Concussion Symptoms May Disappear, But Slowed Brain Blood Flow Persists
The symptoms of a concussion may pass, but a new study shows that even following clinical recovery, some athletes experience reduced blood flow to the brain.
Researchers at Medical College of Wisconsin found that up to eight days after injury, football players who suffered from a concussion still showed lower blood in the brain even when symptoms had subsided.
During the study, researchers examined 18 concussed players and 19 non-concussed players. They looked at MRIs of each individual within 24 hours following their injury and a follow-up MRI eight days after the injury--comparing results with those of the non-concussed players.
The concussed players demonstrated significant impairment on clinical assessment at 24 hours post-injury, but returned to baseline levels at eight days. In contrast to clinical manifestation, the concussed players demonstrated a significant blood flow decrease at eight days relative to 24 hours post-injury, while the non-concussed players had no change in cerebral blood flow between the two time points.
"In eight days, the concussed athletes showed clinical recovery," study author Yang Wang, M.D., Ph.D., associate professor of radiology at the Medical College of Wisconsin, said in a news release. "However, MRI showed that even those in clinical recovery still had neurophysiological abnormalities. Neurons under such a state of physiologic stress function abnormally and may become more susceptible to second injury."

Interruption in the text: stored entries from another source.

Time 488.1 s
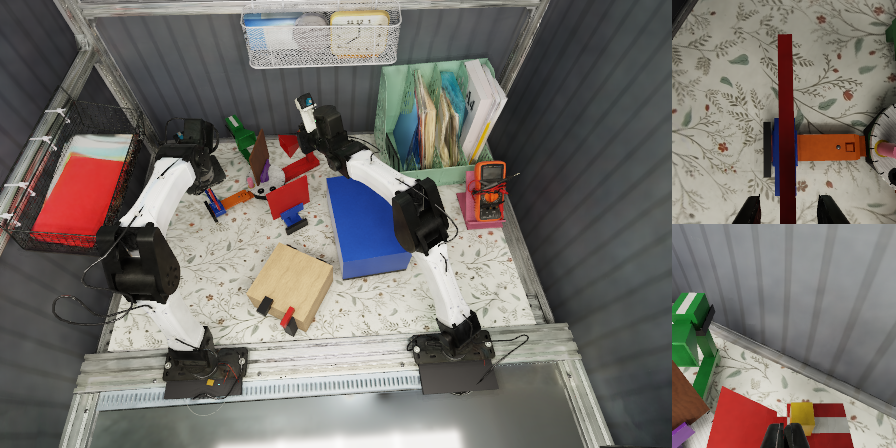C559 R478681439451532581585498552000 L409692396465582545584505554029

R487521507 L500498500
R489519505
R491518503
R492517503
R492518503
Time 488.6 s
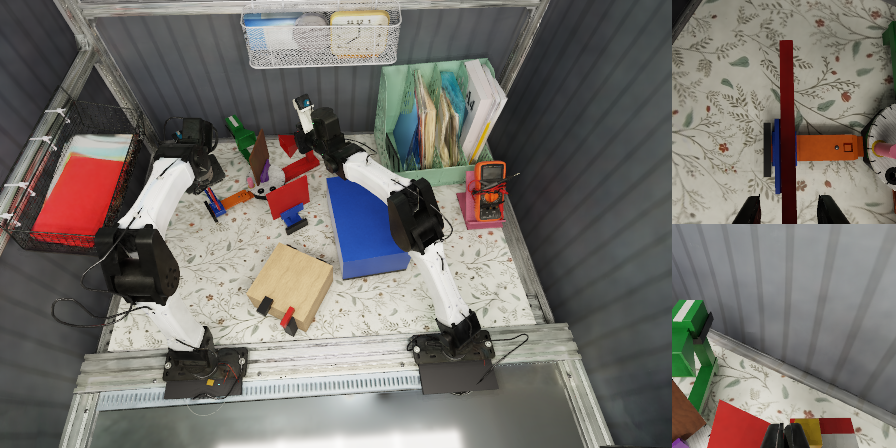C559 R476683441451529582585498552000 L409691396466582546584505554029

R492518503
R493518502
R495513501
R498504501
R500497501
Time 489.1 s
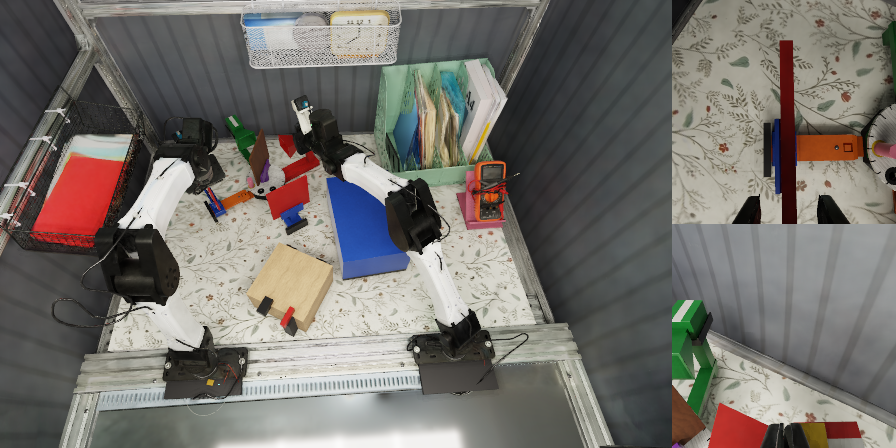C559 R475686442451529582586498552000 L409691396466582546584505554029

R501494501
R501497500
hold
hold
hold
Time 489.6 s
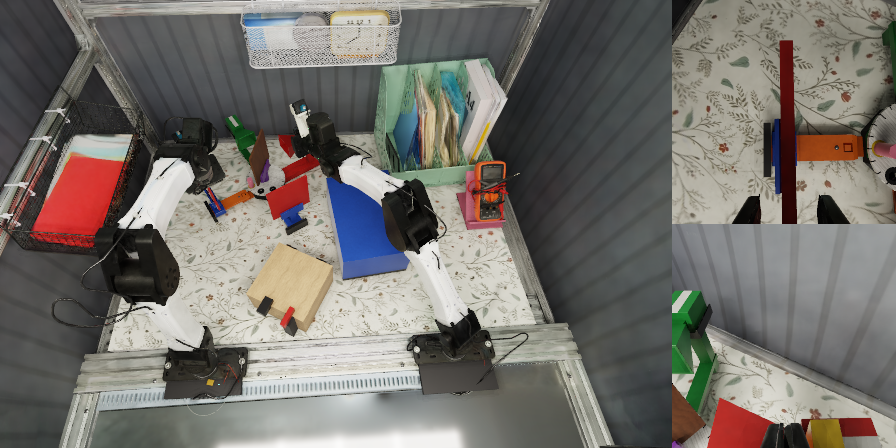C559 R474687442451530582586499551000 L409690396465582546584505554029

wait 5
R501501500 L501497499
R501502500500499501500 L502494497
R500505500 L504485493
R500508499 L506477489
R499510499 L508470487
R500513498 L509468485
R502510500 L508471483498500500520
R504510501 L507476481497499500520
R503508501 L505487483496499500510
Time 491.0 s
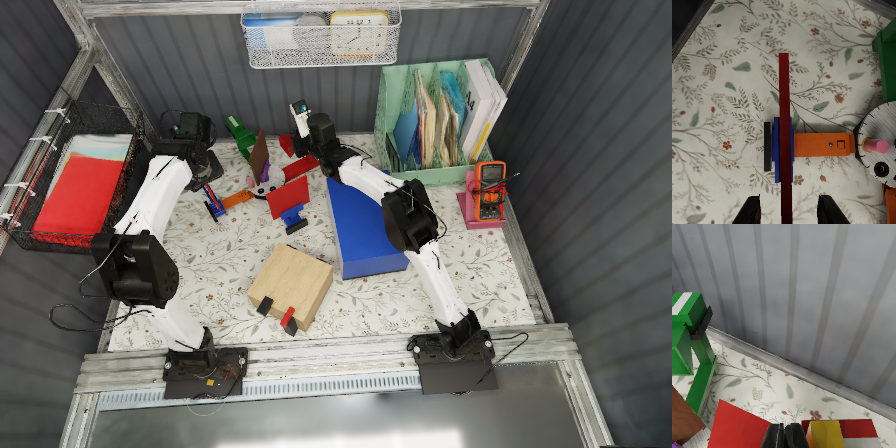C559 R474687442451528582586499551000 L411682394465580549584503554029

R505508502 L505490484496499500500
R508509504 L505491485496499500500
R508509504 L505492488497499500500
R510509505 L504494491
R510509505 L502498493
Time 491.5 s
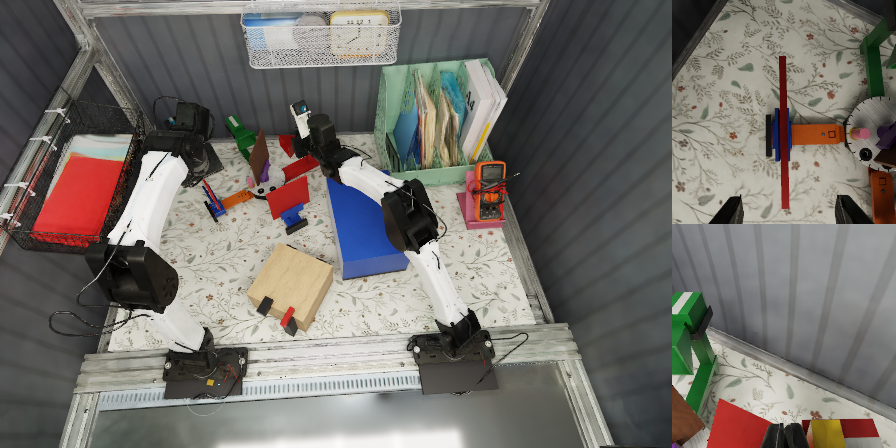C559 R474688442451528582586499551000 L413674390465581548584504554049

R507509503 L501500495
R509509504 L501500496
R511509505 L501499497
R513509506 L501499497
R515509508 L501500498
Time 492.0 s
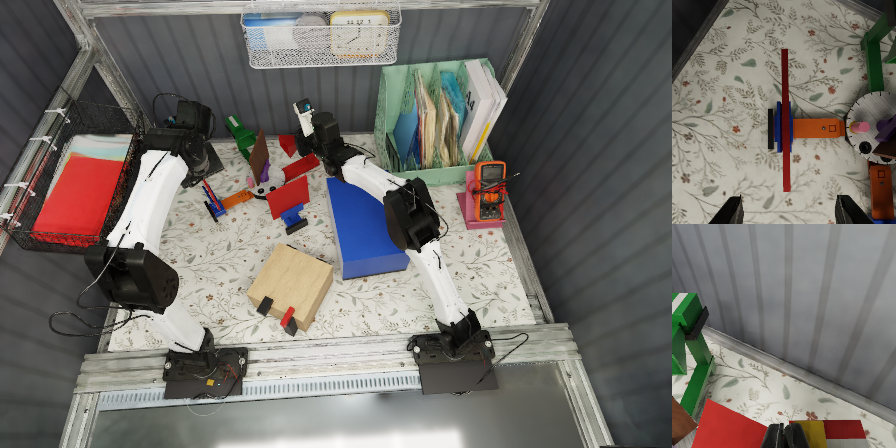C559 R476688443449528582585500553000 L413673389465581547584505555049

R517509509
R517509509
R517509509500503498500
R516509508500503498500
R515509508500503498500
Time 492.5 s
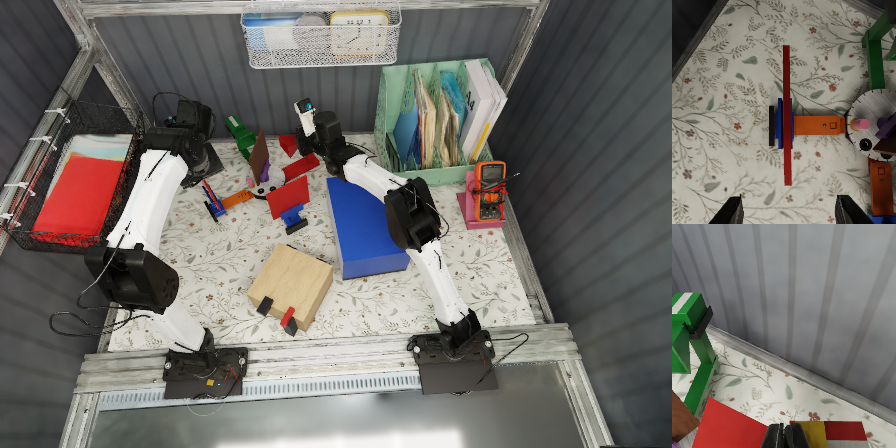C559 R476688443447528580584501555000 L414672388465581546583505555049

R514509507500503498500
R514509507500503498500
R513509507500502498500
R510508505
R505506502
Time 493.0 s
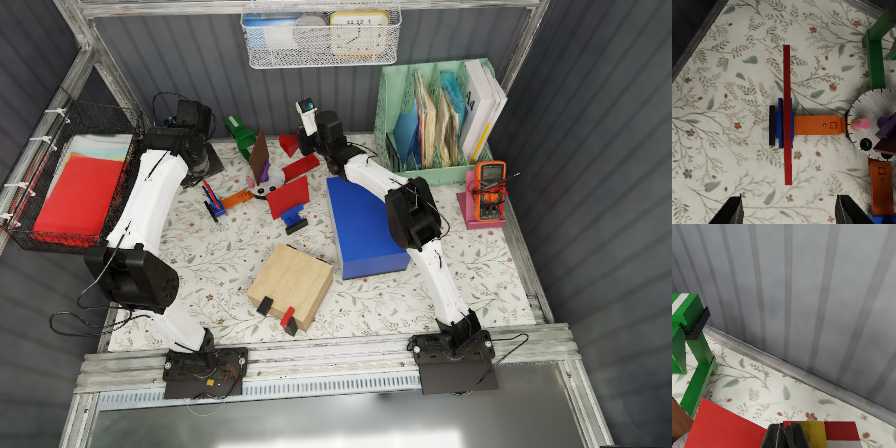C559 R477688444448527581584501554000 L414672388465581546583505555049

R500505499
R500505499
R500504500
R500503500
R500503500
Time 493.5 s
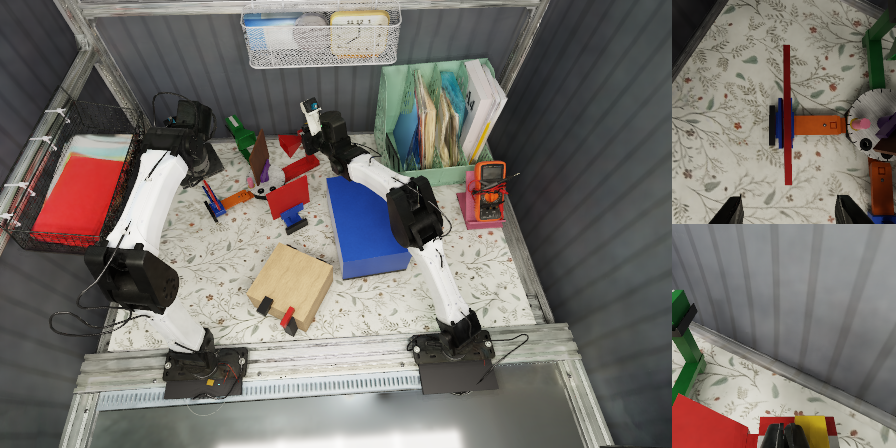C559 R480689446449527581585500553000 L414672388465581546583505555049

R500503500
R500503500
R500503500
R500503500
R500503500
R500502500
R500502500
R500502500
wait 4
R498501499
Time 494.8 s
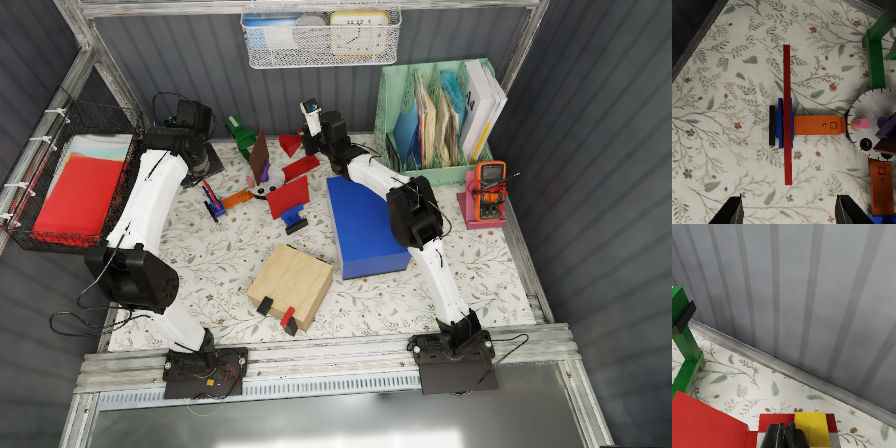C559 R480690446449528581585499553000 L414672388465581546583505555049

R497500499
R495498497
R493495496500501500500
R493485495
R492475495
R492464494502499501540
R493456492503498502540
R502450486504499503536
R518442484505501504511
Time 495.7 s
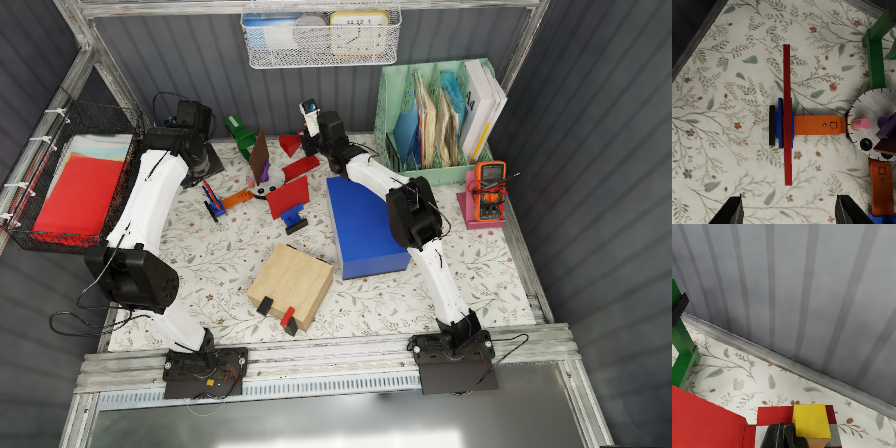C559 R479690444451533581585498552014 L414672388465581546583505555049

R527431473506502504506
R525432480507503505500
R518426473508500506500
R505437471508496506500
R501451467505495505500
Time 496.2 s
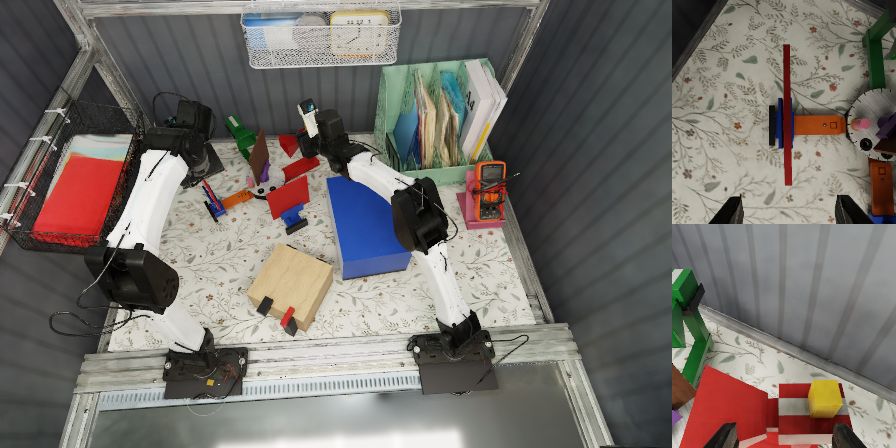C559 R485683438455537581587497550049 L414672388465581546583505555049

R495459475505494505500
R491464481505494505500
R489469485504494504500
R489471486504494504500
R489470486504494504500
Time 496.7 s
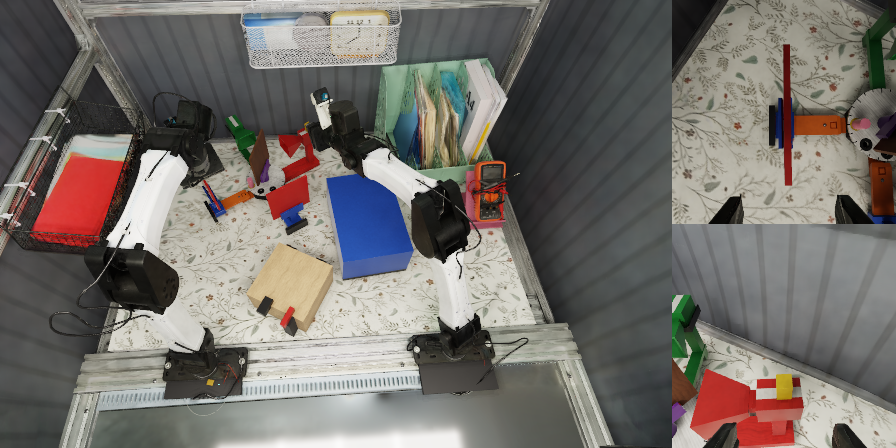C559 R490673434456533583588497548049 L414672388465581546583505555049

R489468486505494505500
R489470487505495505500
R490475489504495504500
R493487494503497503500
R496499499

The study sample is rather small and health experts say it's too early to determine what reduced cerebral blood flow could mean for the future. However, the findings hold important implications for anyone who may deal with a concussion--and particularly for athletes who likely deal with reoccurring ones.
Furthermore, statistics from 2010 show that about 2.5 million emergency department (ED) visits, hospitalizations or even deaths were associated with traumatic brain injuries--what's defined as a bump, blow or jolt to the head or a penetrating head injury that disrupts the normal function of the brain, according to Centers for Disease Control and Prevention (CDC).
The findings were presented at the Radiological Society of North America's annual meeting.